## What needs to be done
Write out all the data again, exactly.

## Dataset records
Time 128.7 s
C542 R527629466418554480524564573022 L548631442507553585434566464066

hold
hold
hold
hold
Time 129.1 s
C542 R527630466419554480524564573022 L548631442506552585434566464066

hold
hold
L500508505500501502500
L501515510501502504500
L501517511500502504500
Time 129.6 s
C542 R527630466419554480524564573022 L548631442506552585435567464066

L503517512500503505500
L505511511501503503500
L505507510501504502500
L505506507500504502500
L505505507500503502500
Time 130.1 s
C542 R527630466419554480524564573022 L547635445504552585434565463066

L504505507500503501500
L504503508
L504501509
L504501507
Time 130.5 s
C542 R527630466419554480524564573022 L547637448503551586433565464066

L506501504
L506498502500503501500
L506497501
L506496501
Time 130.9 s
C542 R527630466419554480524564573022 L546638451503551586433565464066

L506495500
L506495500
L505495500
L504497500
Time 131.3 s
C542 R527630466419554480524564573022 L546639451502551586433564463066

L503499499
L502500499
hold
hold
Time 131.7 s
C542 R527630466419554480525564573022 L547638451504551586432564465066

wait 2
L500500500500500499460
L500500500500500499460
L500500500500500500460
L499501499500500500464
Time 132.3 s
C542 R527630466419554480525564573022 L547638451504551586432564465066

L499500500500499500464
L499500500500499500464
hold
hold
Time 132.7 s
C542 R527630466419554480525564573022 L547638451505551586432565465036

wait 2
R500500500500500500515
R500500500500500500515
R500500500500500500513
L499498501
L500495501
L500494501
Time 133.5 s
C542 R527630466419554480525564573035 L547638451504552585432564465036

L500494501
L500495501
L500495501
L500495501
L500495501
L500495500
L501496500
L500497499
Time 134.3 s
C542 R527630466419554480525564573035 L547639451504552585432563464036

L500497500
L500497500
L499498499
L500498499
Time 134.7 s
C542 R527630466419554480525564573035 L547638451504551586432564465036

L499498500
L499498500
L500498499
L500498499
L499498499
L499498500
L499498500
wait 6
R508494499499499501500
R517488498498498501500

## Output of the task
Time 128.7 s
C542 R527629466418554480524564573022 L548631442507553585434566464066

hold
hold
hold
hold
Time 129.1 s
C542 R527630466419554480524564573022 L548631442506552585434566464066

hold
hold
L500508505500501502500
L501515510501502504500
L501517511500502504500
Time 129.6 s
C542 R527630466419554480524564573022 L548631442506552585435567464066

L503517512500503505500
L505511511501503503500
L505507510501504502500
L505506507500504502500
L505505507500503502500
Time 130.1 s
C542 R527630466419554480524564573022 L547635445504552585434565463066

L504505507500503501500
L504503508
L504501509
L504501507
Time 130.5 s
C542 R527630466419554480524564573022 L547637448503551586433565464066

L506501504
L506498502500503501500
L506497501
L506496501
Time 130.9 s
C542 R527630466419554480524564573022 L546638451503551586433565464066

L506495500
L506495500
L505495500
L504497500
Time 131.3 s
C542 R527630466419554480524564573022 L546639451502551586433564463066

L503499499
L502500499
hold
hold
Time 131.7 s
C542 R527630466419554480525564573022 L547638451504551586432564465066

wait 2
L500500500500500499460
L500500500500500499460
L500500500500500500460
L499501499500500500464
Time 132.3 s
C542 R527630466419554480525564573022 L547638451504551586432564465066

L499500500500499500464
L499500500500499500464
hold
hold
Time 132.7 s
C542 R527630466419554480525564573022 L547638451505551586432565465036

wait 2
R500500500500500500515
R500500500500500500515
R500500500500500500513
L499498501
L500495501
L500494501
Time 133.5 s
C542 R527630466419554480525564573035 L547638451504552585432564465036

L500494501
L500495501
L500495501
L500495501
L500495501
L500495500
L501496500
L500497499
Time 134.3 s
C542 R527630466419554480525564573035 L547639451504552585432563464036

L500497500
L500497500
L499498499
L500498499
Time 134.7 s
C542 R527630466419554480525564573035 L547638451504551586432564465036

L499498500
L499498500
L500498499
L500498499
L499498499
L499498500
L499498500
wait 6
R508494499499499501500
R517488498498498501500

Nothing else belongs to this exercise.